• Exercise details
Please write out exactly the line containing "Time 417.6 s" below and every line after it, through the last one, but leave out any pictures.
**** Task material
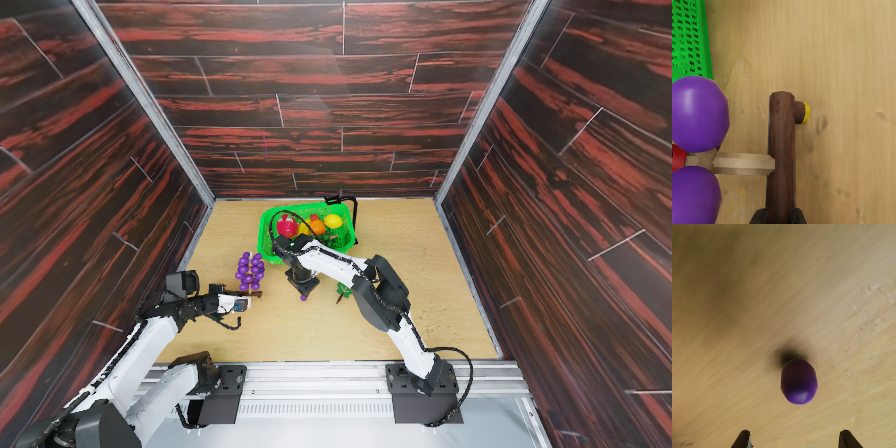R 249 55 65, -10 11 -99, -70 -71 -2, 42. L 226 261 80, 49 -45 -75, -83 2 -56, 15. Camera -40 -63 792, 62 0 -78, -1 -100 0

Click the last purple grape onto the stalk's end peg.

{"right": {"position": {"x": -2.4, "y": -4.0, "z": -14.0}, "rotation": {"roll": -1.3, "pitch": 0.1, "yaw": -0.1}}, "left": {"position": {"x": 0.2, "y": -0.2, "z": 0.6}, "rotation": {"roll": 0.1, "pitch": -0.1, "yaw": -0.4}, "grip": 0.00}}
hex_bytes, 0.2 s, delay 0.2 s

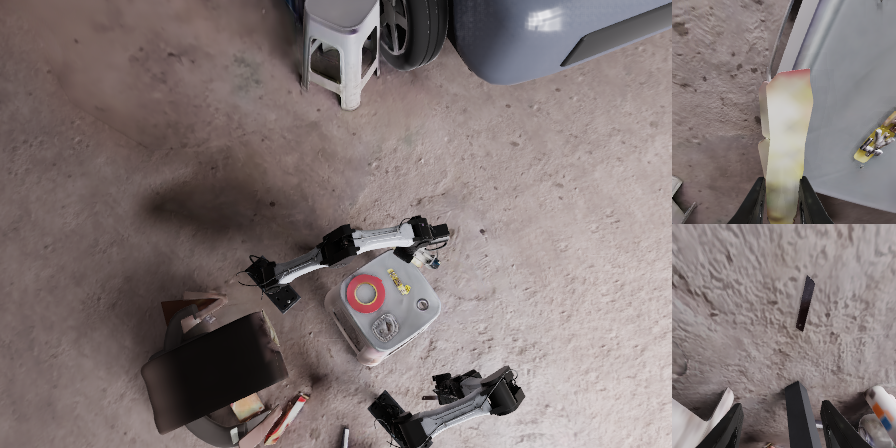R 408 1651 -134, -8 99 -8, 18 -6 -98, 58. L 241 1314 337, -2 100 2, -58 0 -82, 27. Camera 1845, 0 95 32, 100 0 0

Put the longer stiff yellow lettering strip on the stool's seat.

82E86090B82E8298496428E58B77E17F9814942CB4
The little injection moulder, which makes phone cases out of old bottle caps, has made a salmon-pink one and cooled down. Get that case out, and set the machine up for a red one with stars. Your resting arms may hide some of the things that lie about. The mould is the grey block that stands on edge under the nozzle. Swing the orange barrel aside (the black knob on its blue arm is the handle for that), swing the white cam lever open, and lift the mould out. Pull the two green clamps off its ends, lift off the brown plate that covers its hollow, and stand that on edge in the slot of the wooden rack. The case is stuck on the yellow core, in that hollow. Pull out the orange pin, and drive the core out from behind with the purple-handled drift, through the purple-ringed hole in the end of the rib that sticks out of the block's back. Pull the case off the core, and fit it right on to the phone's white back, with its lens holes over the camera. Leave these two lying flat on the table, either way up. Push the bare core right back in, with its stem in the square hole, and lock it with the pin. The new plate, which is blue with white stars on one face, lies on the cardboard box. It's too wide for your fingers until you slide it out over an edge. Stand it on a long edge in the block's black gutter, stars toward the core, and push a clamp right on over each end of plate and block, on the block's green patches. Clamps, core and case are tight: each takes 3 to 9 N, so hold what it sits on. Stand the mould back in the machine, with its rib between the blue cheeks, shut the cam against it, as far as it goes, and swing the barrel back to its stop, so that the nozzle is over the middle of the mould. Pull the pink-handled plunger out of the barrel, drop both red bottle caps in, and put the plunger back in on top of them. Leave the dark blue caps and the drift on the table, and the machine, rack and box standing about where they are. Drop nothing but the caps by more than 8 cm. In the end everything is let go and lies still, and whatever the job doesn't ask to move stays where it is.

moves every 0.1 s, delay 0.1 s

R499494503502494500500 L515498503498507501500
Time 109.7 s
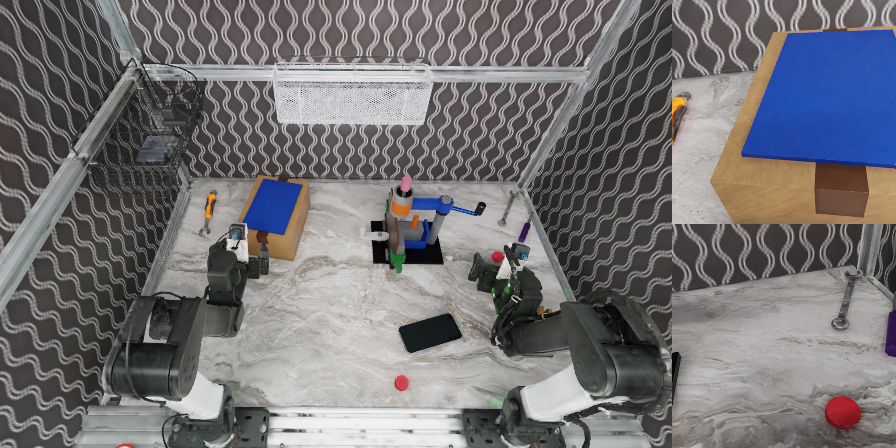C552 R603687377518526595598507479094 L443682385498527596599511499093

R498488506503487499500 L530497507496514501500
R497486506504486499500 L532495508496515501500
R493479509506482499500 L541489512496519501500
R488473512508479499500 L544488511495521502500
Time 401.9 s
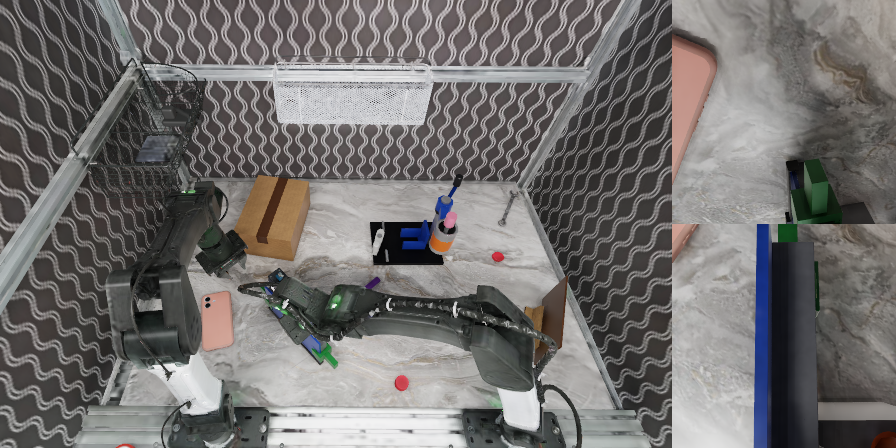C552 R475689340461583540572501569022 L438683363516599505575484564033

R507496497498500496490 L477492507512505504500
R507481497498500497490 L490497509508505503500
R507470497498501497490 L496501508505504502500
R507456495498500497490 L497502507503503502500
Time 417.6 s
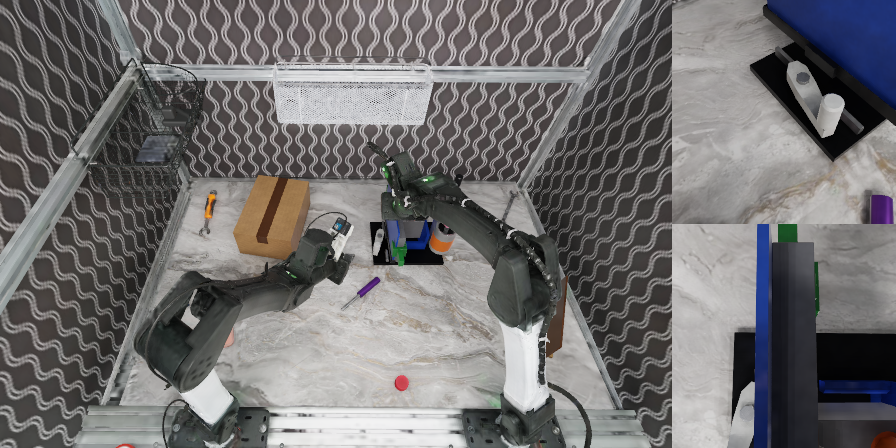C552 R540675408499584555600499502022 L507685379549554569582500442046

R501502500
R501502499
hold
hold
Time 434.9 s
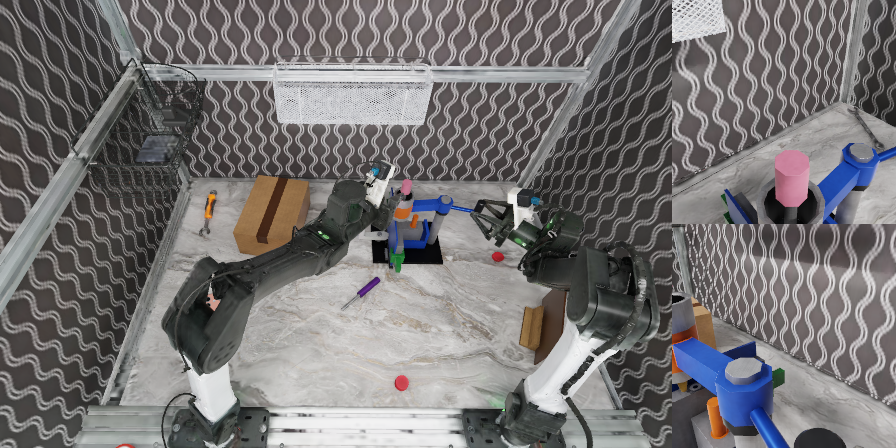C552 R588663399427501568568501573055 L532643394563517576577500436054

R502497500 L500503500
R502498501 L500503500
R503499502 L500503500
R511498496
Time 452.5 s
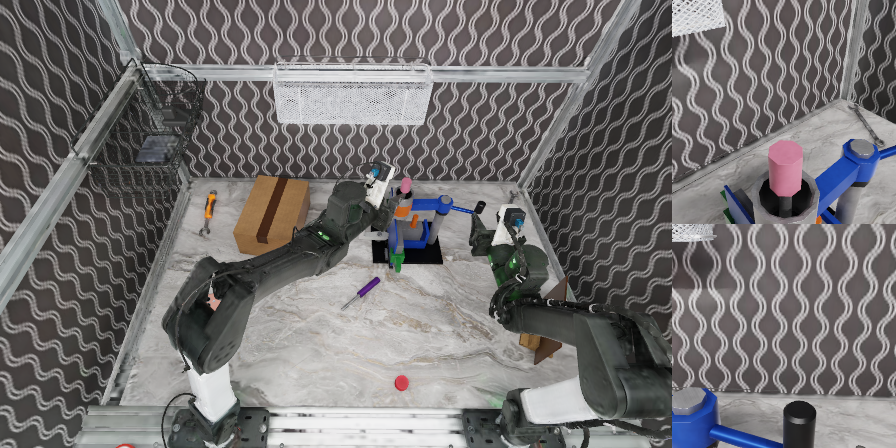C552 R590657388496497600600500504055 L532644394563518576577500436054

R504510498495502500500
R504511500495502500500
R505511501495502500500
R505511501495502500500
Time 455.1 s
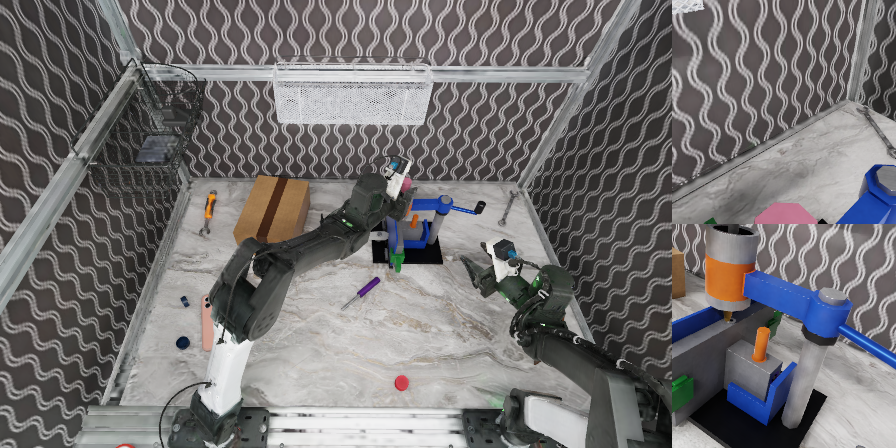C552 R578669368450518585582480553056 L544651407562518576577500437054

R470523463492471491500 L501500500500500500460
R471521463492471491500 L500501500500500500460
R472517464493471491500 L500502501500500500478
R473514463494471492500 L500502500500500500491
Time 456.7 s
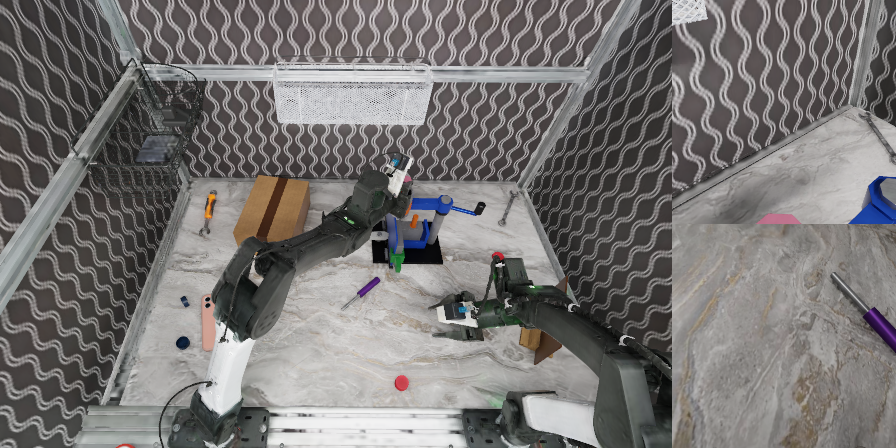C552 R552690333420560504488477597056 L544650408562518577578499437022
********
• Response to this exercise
Time 417.6 s
C552 R540675408499584555600499502022 L507685379549554569582500442046

R501502500
R501502499
hold
hold
Time 434.9 s
C552 R588663399427501568568501573055 L532643394563517576577500436054

R502497500 L500503500
R502498501 L500503500
R503499502 L500503500
R511498496
Time 452.5 s
C552 R590657388496497600600500504055 L532644394563518576577500436054

R504510498495502500500
R504511500495502500500
R505511501495502500500
R505511501495502500500
Time 455.1 s
C552 R578669368450518585582480553056 L544651407562518576577500437054

R470523463492471491500 L501500500500500500460
R471521463492471491500 L500501500500500500460
R472517464493471491500 L500502501500500500478
R473514463494471492500 L500502500500500500491
Time 456.7 s
C552 R552690333420560504488477597056 L544650408562518577578499437022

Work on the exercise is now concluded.